Dynamic equal_to function unordered_map boost

361 views Asked by At

I have an unordered map string to int which uses a custom equal_to function defined as:

bool hashEqual::operator ()(const string &a, const string &b) const
{
    if (a.size() != b.size())
        return false;

    return std::inner_product(
        a.begin(), a.end(), b.begin(),
        0, std::plus<unsigned int>(),
        std::not2(std::equal_to<std::string::value_type>())
        ) <= 8;  
}           

Basically what it does is if two keys have a hamming distance equal or less than 8, then is the same key.

The thing is I want the distance threshold to be dynamic in order to let the user set it through the command line. Instead of 8, a variable threshold or something like this.

I'm not looking for a hack like a global variable (unless it's the only way to achieve this) but for the "good way".

2

There are 2 answers

0
Jcao02 On BEST ANSWER

I figured it out.

All is done in the class hashEqual. I changed the definition like this:

class hashEqual {
    private:
        int th;
    public:
       hashEqual();
        hashEqual(int th) { this->th = th; }; // This implemetation on the .cpp
        bool operator ()(const string &a, const string &b) const;
};

the operator() implementation:

bool hashEqual::operator ()(const string &a, const string &b) const
{
    if (a.size() != b.size())
        return false;

    return std::inner_product(
        a.begin(), a.end(), b.begin(),
        0, std::plus<unsigned int>(),
        std::not2(std::equal_to<std::string::value_type>())
        ) <= this->th;  
}   

And in the constructor of the unordered_map:

boost::unordered_map<string, unsigned int, boost::hash<string>, hashEqual> myMap(size, boost::hash<string>(), hashEqual(threshold));
0
Tony Delroy On

Why `unordered_map` doesn't work reliably

A good general-purpose hash function maps keys to buckets in a repeatable but otherwise seemingly random way, by which I mean that if the key varies by even a single bit then the bucket should be statistically unrelated - as if you'd picked another at random. So, say you have a hash table with some existing elements:

[ bucket 0 - "abcde fghij" ]
[ bucket 1 - <empty> ]
[ bucket 2 - <empty> ]
[ bucket 3 - "01234 56789", "77777 QQQQQ" ]  (2 colliding values for this bucket)
[ bucket 4 - "XXXXX YYYYY" ]
[ bucket 5 - <empty> ]

If you come along to insert say "Abcde fghij" then you could hash to any of these buckets - you should have no more chance of that being bucket 0 than any of the others, but if that bucket is not bucket 0 then you'll never even attempt a hamming-distance-aware equality comparison against "abcde fghij".
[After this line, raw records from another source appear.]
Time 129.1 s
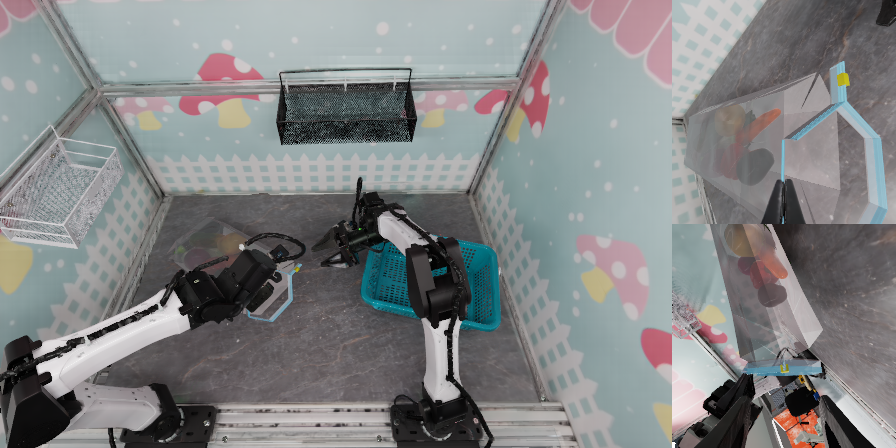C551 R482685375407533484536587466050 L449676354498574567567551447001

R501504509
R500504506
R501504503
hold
Why `multimap` doesn't work reliably

Imagine we a multimap with some existing strings (S1 through S6 in increasing lexicographical sort order - each with a hamming distance of more than 8 from the other elements) in it, the actual balanced binary tree might look something vaguely like:

            S4
          /    \
        S2       S6
       /  \     /  \
      S1   S3  S5

Now, let's say S1 happens to be "Abcde fghij", S4 is "ZZZZZ ZZZZZ" and we go to insert "abcde fghij":

  • even with hamming distance comparison, "ZZZZZ ZZZZZ" < "abcde fghij" (remember that 'Z' < 'a' in ASCII order) so the multimap expects "abcde fghij" to be stored in the right hand side of the tree...
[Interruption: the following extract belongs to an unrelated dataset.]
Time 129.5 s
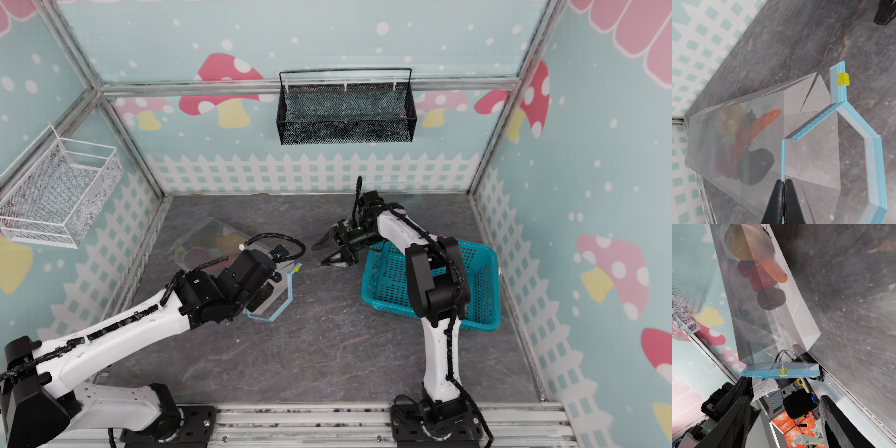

  • "abcde fghij" is then compared to S6, and if less S5, and will be inserted accordingly, but crucially there's never any comparison with S1


Which brings me back to my earlier comment:

I don't think there's any simple and correct way to do the comparisons other than brute force (try every combination). And results vary for same data in another order.